Mayors from around the globe coming to Carmel

Submitted by the City of Carmel

The City of Carmel will play host to the 57th International Making Cities Livable (IMCL) Conference June 8-12 at the Center for the Performing Arts, welcoming about 300 planners, designers, developers, social scientists and experts in public health from around the world.

The five-day conference, originally scheduled for 2020 but canceled due to the global pandemic, will focus on Carmel’s transformation from a suburb built for vehicles to a walkable, diverse, thriving, livable edge city.

Attendees will include an impressive list of some of the most accomplished and inspiring mayors and other officials, including former mayors of Freiburg, Germany and Bristol, U.K., and current mayors such as Porto, Portugal’s Rui Moreira. They will gather in City Center, the Palladium, Hotel Carmichael and other venues in Carmel to study the effective new tools and strategies that have brought about positive changes to Carmel. The conference topic is From Sprawl to Neighborhoods: Livable Cities (and Suburbs) for ALL.

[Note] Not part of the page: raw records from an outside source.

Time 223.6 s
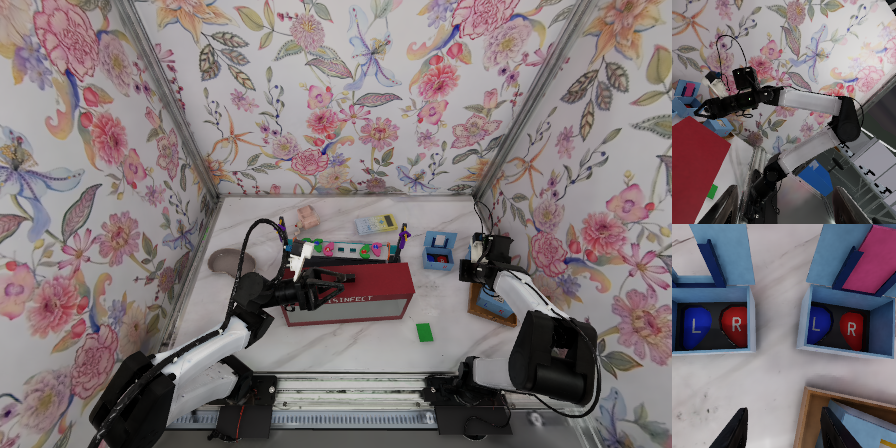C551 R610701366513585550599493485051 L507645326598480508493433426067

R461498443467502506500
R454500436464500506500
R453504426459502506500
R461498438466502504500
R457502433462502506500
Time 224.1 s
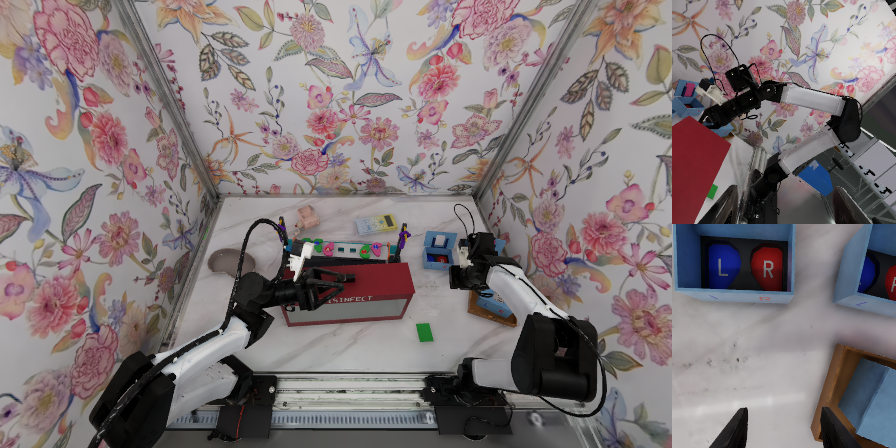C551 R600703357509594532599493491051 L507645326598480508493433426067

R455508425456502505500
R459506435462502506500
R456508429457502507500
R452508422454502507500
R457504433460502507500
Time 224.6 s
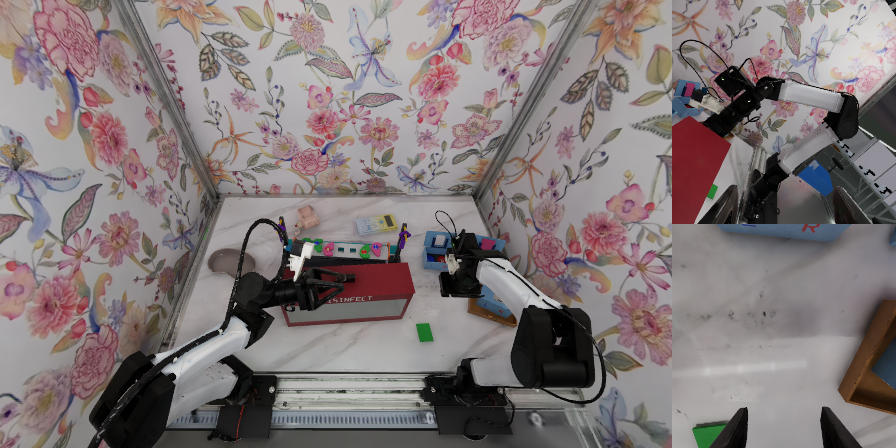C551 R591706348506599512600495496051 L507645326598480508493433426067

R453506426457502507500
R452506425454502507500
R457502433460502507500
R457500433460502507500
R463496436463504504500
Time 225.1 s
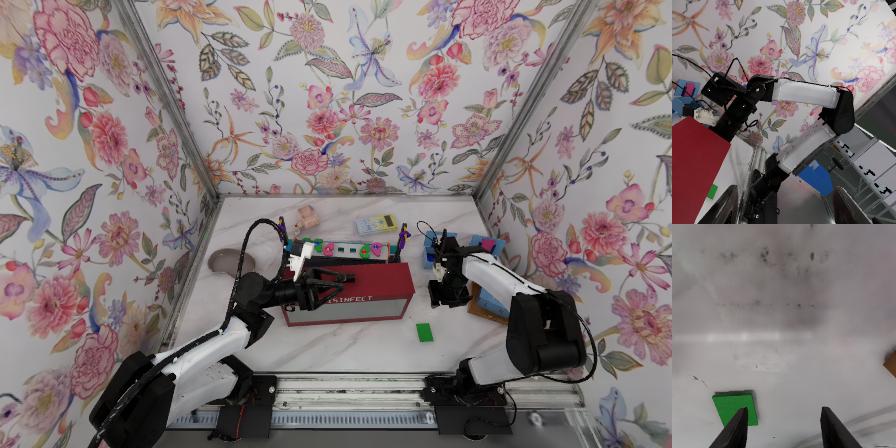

IMCL conferences have been held annually in Europe and in the United States, such as in the Italian cities of Venice, Rome, and Siena; London, England; the Austrian cities of Vienna and Salzburg; Freiburg, Germany; Charleston, S.C.; Santa Fe, N.M.; Savannah, Ga.; San Francisco, Calif.; and others.

IMCL was founded in 1985 by Henry L. Lennard, Ph.D., Professor of Medical Sociology and Social Psychology at the University of California Medical Center, San Francisco; and Suzanne H. Crowhurst Lennard, Ph.D. (Arch.), Professor of Social Aspects of Architecture and Urban Design, University of California, Berkeley.

Brainard

“We are excited to be given this unique and rare opportunity to share our success story on an international stage,” said Carmel Mayor Jim Brainard. “Much the same way we learned by studying the great livable cities in Europe, we hope others can learn from the lessons we have learned over the past 20 years of creating distinct, mixed-use, human scale areas to which people are drawn and in which they can thrive.”

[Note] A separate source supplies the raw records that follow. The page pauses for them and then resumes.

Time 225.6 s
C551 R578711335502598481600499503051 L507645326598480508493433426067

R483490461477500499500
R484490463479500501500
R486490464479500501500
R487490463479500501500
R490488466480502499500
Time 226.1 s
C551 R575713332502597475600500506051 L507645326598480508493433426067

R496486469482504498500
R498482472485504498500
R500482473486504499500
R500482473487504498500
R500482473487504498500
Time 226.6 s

In the wake of the COVID-19 pandemic, increased attention is focused on America’s suburbs and how they are handling issues of health, equity, mobility, and livability. Innovators like Carmel are showing the way to a new generation of better, more livable ‘burbs.

Conference organizer Michael Mehaffy, Director of the Lennard Institute for Livable Cities, says the Carmel conference will examine timely topics such as neighborhood health, social capital, green cities, affordable housing, active mobility, gentrification, displacement and homelessness, age-friendly cities, resilience and adaptation, and other related issues. In a timely nod to current events, the conference will also assess the emerging lessons from the COVID-19 pandemic for cities and suburbs.

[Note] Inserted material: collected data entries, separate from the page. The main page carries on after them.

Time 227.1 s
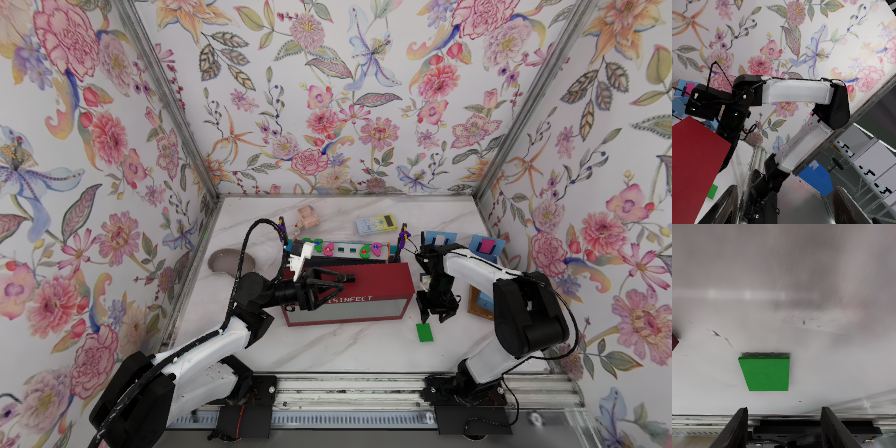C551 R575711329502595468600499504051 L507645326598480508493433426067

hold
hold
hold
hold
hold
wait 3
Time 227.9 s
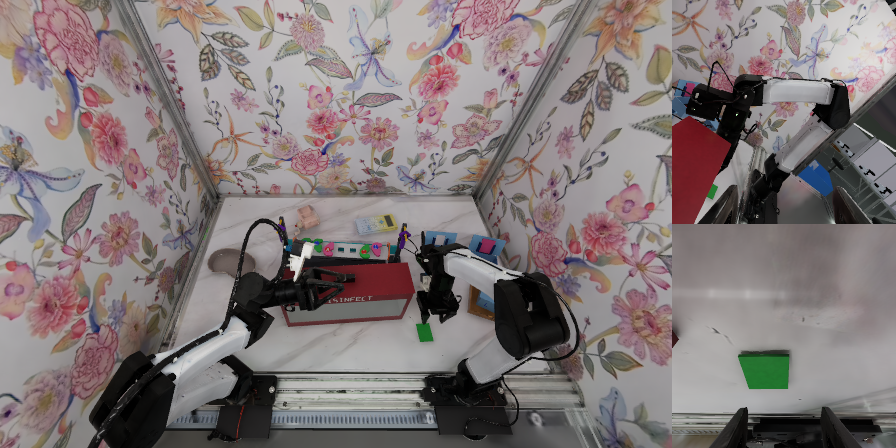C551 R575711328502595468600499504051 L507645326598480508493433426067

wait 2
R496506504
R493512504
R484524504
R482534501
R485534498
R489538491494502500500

“It’s important to share these concrete examples of what has worked in this and other suburbs, where such a high percentage of the population now lives – either by choice, by plan, or too often because they have been unwillingly displaced from gentrifying city cores,” Mehaffy said.

Mayor Brainard agrees: “This conference is about bringing together the ‘doers’ – a blend of academic leaders, elected officials, city planners, engineers and developers, non-profit leaders, and citizens, not only from across the United States, but also internationally. Attendees will have the unparalleled opportunity to hear from all corners of the globe.”